L'accettazione dell'obiettivo di massimizzare la quantità
delle pubblicazioni comporta il rifiuto aprioristico di tutti
questi accordi più saggi e vantaggiosi -- tale posizione
impone al pubblico di cedere quasi tutta la propria libertà
di utilizzo delle opere pubblicate, in cambio di un incremento
modesto delle pubblicazioni.
La retorica della massimizzazione
In pratica, l'obiettivo di massimizzare
le pubblicazioni prescindendo dal prezzo imposto alla libertà
si fonda sulla diffusa retorica secondo cui la copia pubblica
sia qualcosa di illegale, ingiusto e intrinsecamente sbagliato.
Ad esempio, gli editori definiscono "pirati" coloro
che copiano, termine dispregiativo mirato ad equiparare l'assalto
a una nave e la condivisione delle informazioni con il vicino
di casa. (Quel termine dispregiativo era già stato impiegato
dagli autori per descrivere quegli editori che avevano scovato
dei modi legali per pubblicare edizioni non autorizzate; il suo
utilizzo attuale da parte degli editori riveste un significato
pressoché opposto). Questa retorica ripudia direttamente
le basi costituzionali a supporto del copyright, ma si presenta
come rappresentativa dell'inequivocabile tradizione del sistema
legale americano.
In genere la retorica del "pirata" viene accettata perché
inonda a tal punto tutti i media che pochi riescono ad afferrarne
la radicalità. Si dimostra efficace perché, se la
copia a livello pubblico è fondamentalmente qualcosa di
illegittimo, non potremmo mai obiettare alla richiesta degli editori
di cedere quella libertà che ci appartiene. In altre parole,
quando il pubblico viene sfidato a spiegare perché gli
editori non dovrebbero ottenere ulteriori poteri, il motivo più
importante di tutti -- "vogliamo copiare" -- subisce
una degradazione aprioristica.
Ciò non lascia spazio per controbattere l'incremento di
potere assegnato al copyright se non ricorrendo a questioni collaterali.

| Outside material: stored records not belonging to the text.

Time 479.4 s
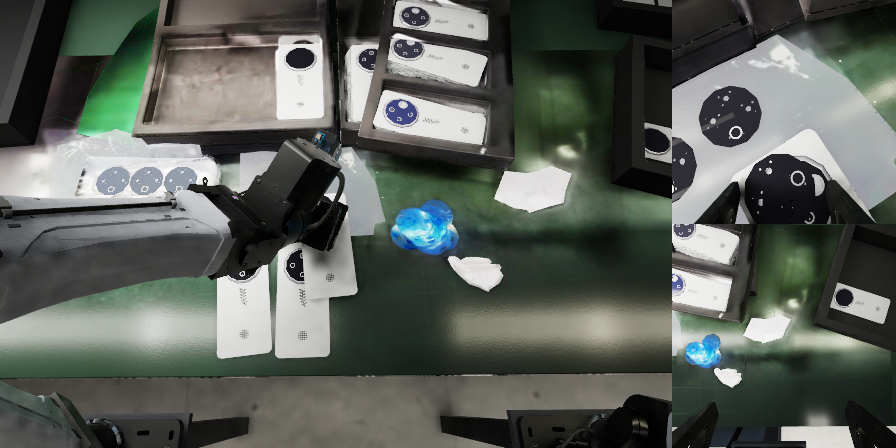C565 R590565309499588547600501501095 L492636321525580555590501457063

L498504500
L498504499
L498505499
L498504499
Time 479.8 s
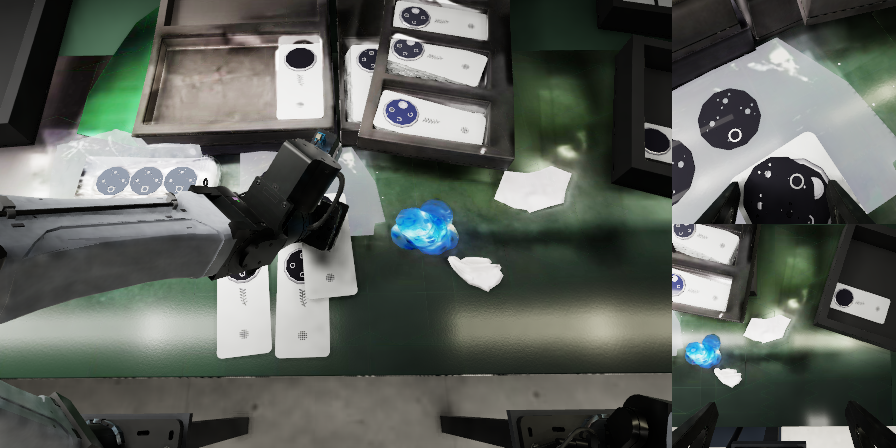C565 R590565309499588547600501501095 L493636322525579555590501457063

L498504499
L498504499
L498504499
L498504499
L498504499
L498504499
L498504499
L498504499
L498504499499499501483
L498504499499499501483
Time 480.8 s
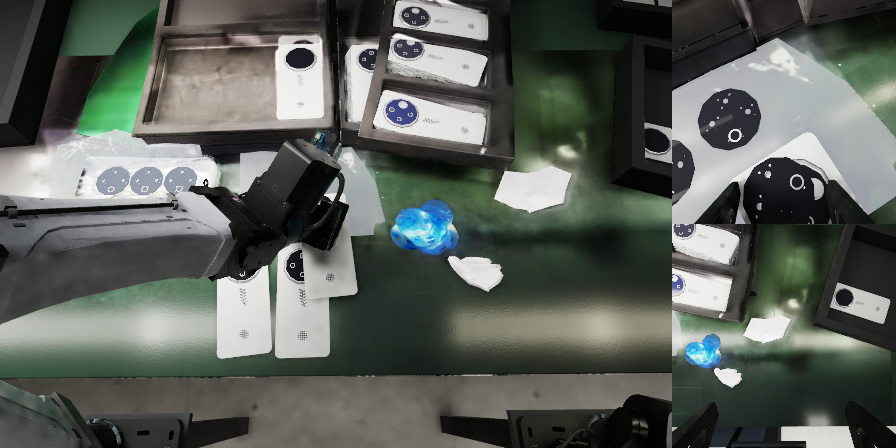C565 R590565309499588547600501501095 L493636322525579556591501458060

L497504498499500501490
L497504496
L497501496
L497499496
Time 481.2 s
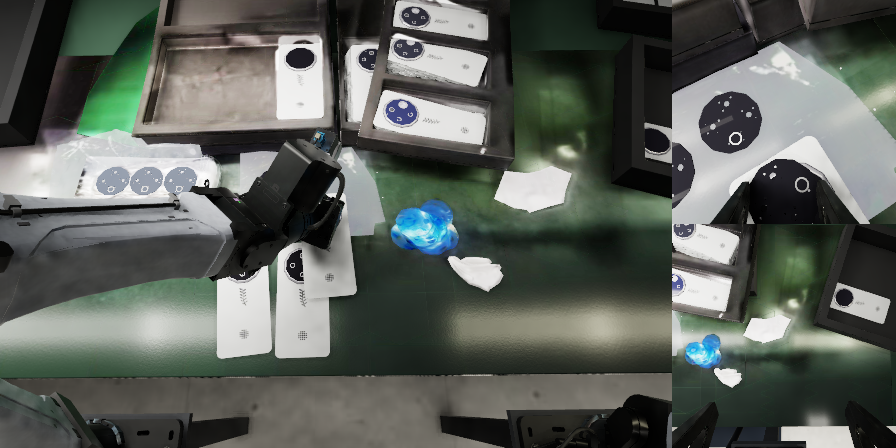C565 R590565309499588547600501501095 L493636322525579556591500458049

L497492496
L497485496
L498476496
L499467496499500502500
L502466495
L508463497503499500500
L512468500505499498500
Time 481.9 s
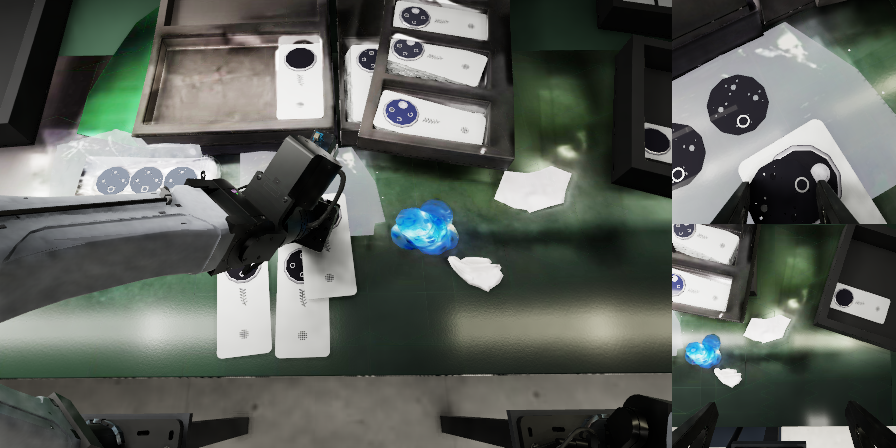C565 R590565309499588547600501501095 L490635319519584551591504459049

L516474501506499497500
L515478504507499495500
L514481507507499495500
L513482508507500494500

Di conseguenza oggi l'opposizione al maggior potere del copyright
poggia quasi esclusivamente su tali questioni collaterali, e non
osa mai citare la libertà di distribuire delle copie in
quanto legittimo valore pubblico.
A livello pratico, l'obiettivo della massimizzazione consente
agli editori di sostenere che "una determinata pratica sta
portando alla riduzione delle vendite - o crediamo possa farlo
-- così riteniamo che ciò sia causa della diminuzione
di una quantità imprecisata di pubblicazioni, e di conseguenza
occorre proibirla." Siamo portati a credere all'oltraggiosa
conclusione secondo cui il bene pubblico vada misurato dalle vendite
degli editori. Quello che va bene per i Grandi Media va bene per
gli Stati Uniti.
Terzo errore: massimizzare il potere degli editori
Una volta riconosciuto agli editori l'assenso
ad una politica mirata alla massimizzazione della quantità
di pubblicazioni in circolazione, costi quel che costi, il passo
successivo è quello di ritenere che ciò significhi
assegnare loro i massimi poteri possibili -- ricorrendo al copyright
per regolamentare ogni impiego immaginabile di un'opera, oppure
applicando altri strumenti legali dall'effetto analogo, tipo le
licenze accettate automaticamente dall'utente nel momento in cui
apre la confezione originale di un prodotto. Quest'obiettivo,
che implica l'abolizione di ogni uso legittimo e del diritto alla
prima vendita, viene perseguito con forza ad ogni livello governativo,
dai singoli stati USA alle organizzazioni internazionali.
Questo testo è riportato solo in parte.